2021 Best Books of the Year

As I do every year, I'm offering some of my favorite books I've read in 2021. All of these are great books. Many are ones I've already returned to repeatedly or found myself thinking about months later. If you'd like to visit about any of them, I'm always game.

Best Overall

After Doubt, A.J. Swoboda - There are lots of books trying to answer specific doubts, but few talking about the actual experience and process of doubting. Swoboda's volume is a gem, especially in an age much enamored with deconstructing faith. He is neither afraid of that process nor naive about it, instead giving helpful advice on how to wisely question without getting lost in the weeds.

Talking Back to Purity Culture, Rachel Joy Welcher - I'm hardly the only one to sing this book's praises. There are a lot of books from within evangelical Christianity questioning and challenging norms around sexuality, gender, and marriage. I think these challenges are needed, but too often the books end up being purely destructive, leaving little sense of how we might move forward in obedience to Scripture. Welcher's volume is excellent because she both identifies the many problems that accompanied my Christian generation's upbringing in terms of sexuality while still seeking to make positive, biblical suggestions and charting a better way.

Best Pastoral Resource

Is It Abuse?, Darby Strickland - Over the last two years I've been reading books on this and related topics. While I'm pretty familiar with them, one of my goals has been to find the one volume I could recommend to pastors and other church leaders to introduce the topic. This is that book, at least in terms of marital abuse: thorough, biblical, and practical. Given how often pastors mishandle these situations, I'd make it a "must read" for anyone in a ministry role who might encounter such situations, and given their tragic commonness, that means anyone in a ministry role.

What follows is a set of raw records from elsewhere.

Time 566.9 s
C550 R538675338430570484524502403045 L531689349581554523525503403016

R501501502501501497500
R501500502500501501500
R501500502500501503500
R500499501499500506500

Africa Bible Commentary, ed. Tokunboh Adeyemo - Commentaries are always odd recommendations because, unlike the other books on this list, I didn't read all of it, nor do I necessarily agree with all of it. That said, for years I have been collecting resources by non-Western Christians on theology and biblical issues. Many are sadly hard to find in the West, especially addressing topics other than missions, colonialism, or other specifically international topics. This is a one-volume commentary by 70 African bible scholars, covering all of Scripture with a specific eye to how it meets Africans in their churches and faith journeys. It is good as a commentary, given the limits of its size, and occasionally offers exceptional moments of cultural insight.

Best Christian Living

The Common Rule, Justin Whitmel Earley - Both my Christian Living books are about spiritual formation this year, and I debated which one to put first. That said, I found Earley's book had more of a practical impact on me this last year. Seeking to quantify some simple habits of formation into a list of "rules" reflecting those of St. Benedict, he does a great job of recommending helpful practices in our age of smartphones and constant busyness. While I have not adopted all of his specific recommendations, I continue to develop a list of habits for myself in a similar vein.

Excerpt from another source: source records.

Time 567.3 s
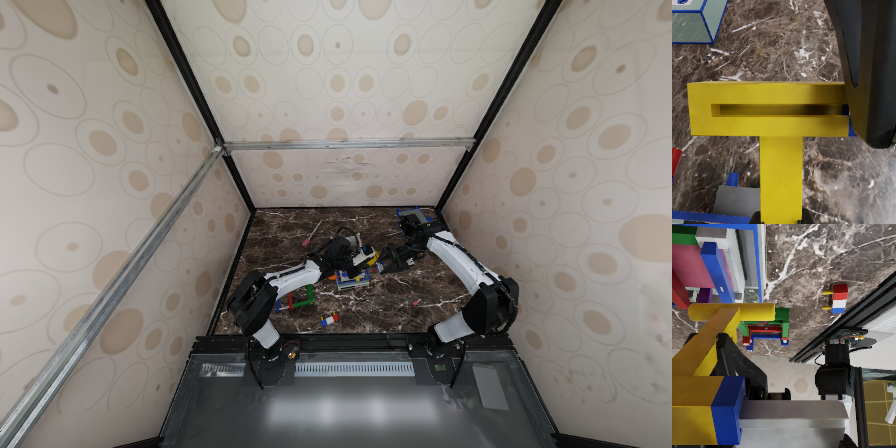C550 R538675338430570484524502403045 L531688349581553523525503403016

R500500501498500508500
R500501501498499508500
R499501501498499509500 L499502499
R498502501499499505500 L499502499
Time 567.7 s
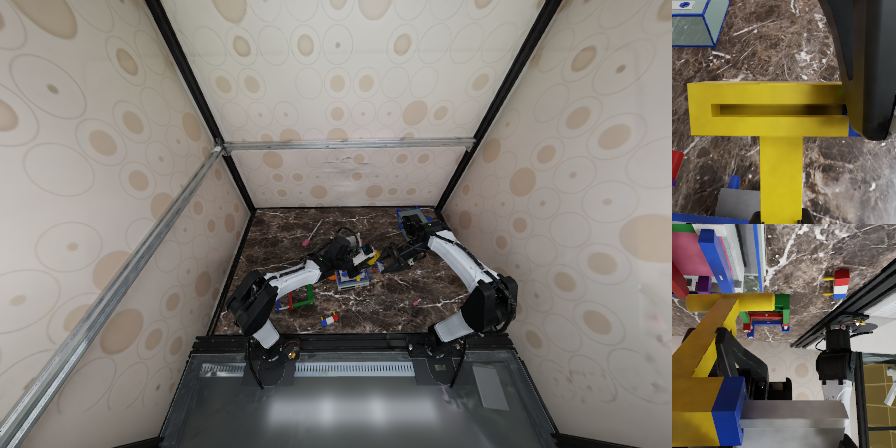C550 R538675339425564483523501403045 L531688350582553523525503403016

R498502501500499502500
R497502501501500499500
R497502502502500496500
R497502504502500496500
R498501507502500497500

The Deeply Formed Life, Rich Villodas - This was a weird book. Villodas uses spiritual formation categories to address five diverse areas of the Christian life, from sexual purity to emotional health to racial justice to missional living. It doesn't cohere. However, I found myself edified by each of the discussions, and for several, felt like they were better entry points for believers who hadn't considered such issues than anything else I had read. As a bonus, Villodas (as a mentoree of Peter Scazzero) gets the heart and speaks to the whole person in a healthy and refreshing way.

Best Christ & Culture

You Are Not Your Own, Alan Noble - I'm always hesitant to put end-of-year reads on this list because they have the shine of freshness. However, Noble's book was very helpful to me because of another book I read earlier in the year, The Rise and Triumph of the Modern Self by Carl Trueman. There was much I appreciated about Trueman's work, but as I sat with it, I ended up feeling like it misses the point. While correctly naming and challenging "expressive individualism," Trueman is an intellectual writing a sweeping intellectual history, and like many such endeavors, I felt like he never actually explained why ordinary people would hold such a view or find it compelling.

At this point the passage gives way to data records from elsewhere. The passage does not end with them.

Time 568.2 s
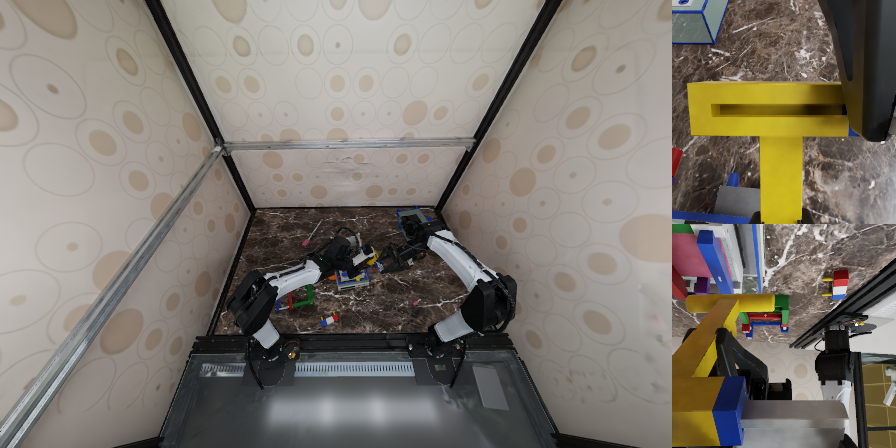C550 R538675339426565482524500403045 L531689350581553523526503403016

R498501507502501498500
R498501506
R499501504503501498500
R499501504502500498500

Enter Noble, whose work I've always appreciated. He discusses the same hyper-individualistic phenomenon with a much broader lens (Trueman's specific focus on gender limits his diagnosis in significant ways) and with a lot more insight into how contemporary narratives, technologies, and structures of life have created the world we live in. While his final constructive chapters didn't wow me, the first 2/3 of the book helped me name a number of impulses and experiences I see in myself and those around me. Insightful stuff.

Jesus and John Wayne, Kristen Kobes Du Mez - I expected to find this book provocative, but was surprised how convincing I found its central narrative about how distorted, Americanized visions of masculinity have shaped the evangelical church in ways that trump biblical ideals. I realize Du Mez has become something of a lightning rod in the last year surrounding these topics, but as a narrative history of ideas, I found it compelling and eye-opening and continue to ponder the insights it provided.